Perceive

Written 2022-12-21 — Updated 2023-10-11

This project was an experiment from December 2022, in indexing a bunch of personal data and performing semantic search on it via embedding similarity. Everything on the backend was done in Rust just to make it hard. :)
Tauri app
- Loading bar for initial load
- Search field
- real-time search as you type (without highlighting)
- ability to select different sources, source categories
Asymmetric Search
- This is useful when we have an asymmetric query, where the queries are short but the corpuses to be matched are long.
- Probably not worrying about this for now, maybe later
- https://www.sbert.net/examples/applications/retrieve_rerank/README.html
- Use tokenizer: https://docs.rs/rust-bert/latest/rust_bert/pipelines/sentence_embeddings/struct.SentenceEmbeddingsTokenizerConfigResources.html#associatedconstant.ALL_MINI_LM_L12_V2
  - Possible additional config? https://huggingface.co/cross-encoder/ms-marco-MiniLM-L-12-v2/blob/main/tokenizer_config.json
  - The conversion process might include all this, not sure.
- Implementing a Cross-Encoder
  - Unlike the normal bi-encoder process, which generates vectors from one document at a time and then relies on cosine similarity and other metrics, the cross-encoder model takes both documents together and produces a similarity score straight from the model.
  - This can give much better results when you have a top list of similar documents, but want to sort that list further for presentation to the user.

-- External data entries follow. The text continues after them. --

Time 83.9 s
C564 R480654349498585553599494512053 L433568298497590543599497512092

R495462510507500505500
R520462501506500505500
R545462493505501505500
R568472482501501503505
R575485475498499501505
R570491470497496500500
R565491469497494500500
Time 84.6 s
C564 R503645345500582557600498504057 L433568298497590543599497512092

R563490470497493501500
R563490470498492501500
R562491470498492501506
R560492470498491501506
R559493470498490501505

It's much slower though, which is why you use the vector similar from the bi-encoder to get the set of candidate documents.
  - We do a normal compare on the bi-encoder vectors to get a top N, and the re-sort that results list with the CrossEncoder, which creates an encoding of the large result and the query together, and then gets the top score from each one.

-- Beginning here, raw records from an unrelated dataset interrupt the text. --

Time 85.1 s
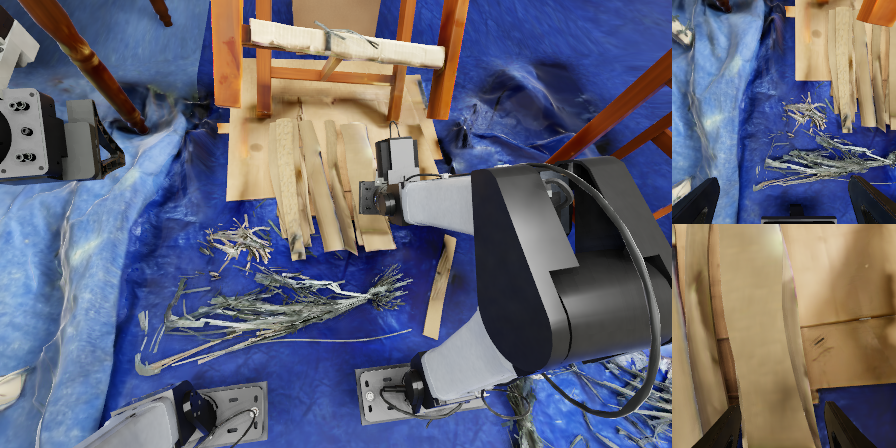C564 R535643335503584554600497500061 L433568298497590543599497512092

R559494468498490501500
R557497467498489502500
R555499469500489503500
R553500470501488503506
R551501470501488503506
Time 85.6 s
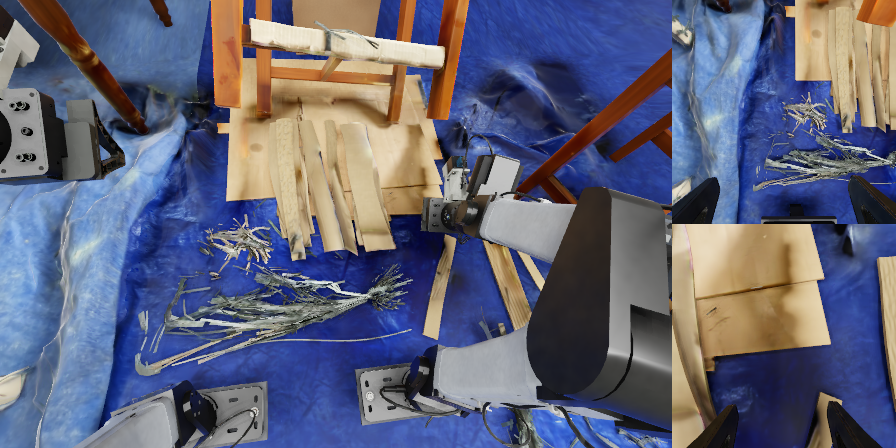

  - https://www.sbert.net/examples/applications/cross-encoder/README.html
  - https://github.com/UKPLab/sentence-transformers/blob/master/sentence_transformers/cross_encoder/CrossEncoder.py
- SBERT provides pre-trained cross encoder models from the MS MARCO dataset
  - https://www.sbert.net/docs/pretrained_cross-encoders.html
  - Data at https://huggingface.co/cross-encoder/ms-marco-MiniLM-L-12-v2/tree/main
  - Need to convert the model weights and see what else needs to happen for this to work.
- Other Cross-Encoder Models
  - ColBERT - https://huggingface.co/vespa-engine/col-minilm - Colbert uses a lighter weight context model to speed things up
  - https://huggingface.co/cross-encoder/ms-marco-MiniLM-L-6-v2
rust-bert on M1
- 1. The latest published version of the rust-bert crate is using tch-rs 0.8, but you need to use at least 0.10 instead. The git version already uses the newest version, so you can just set that in your Cargo.toml: rust-bert = { git = "[github.com/guillaume-be/rust-b](https://github.com/guillaume-be/rust-bert.git)" }
- 2. You need to install pytorch manually. The simplest method is to just install it globally via Homebrew or pip3, though a more robust method would be to install a local copy in a python venv or something, and reference it from there.
- 3. Set the LIBTORCH environment variable to wherever you have libtorch installed. With the homebrew method this is LIBTORCH=/opt/homebrew/opt/pytorch
- 4. Tell the linker where to find it in your Cargo config.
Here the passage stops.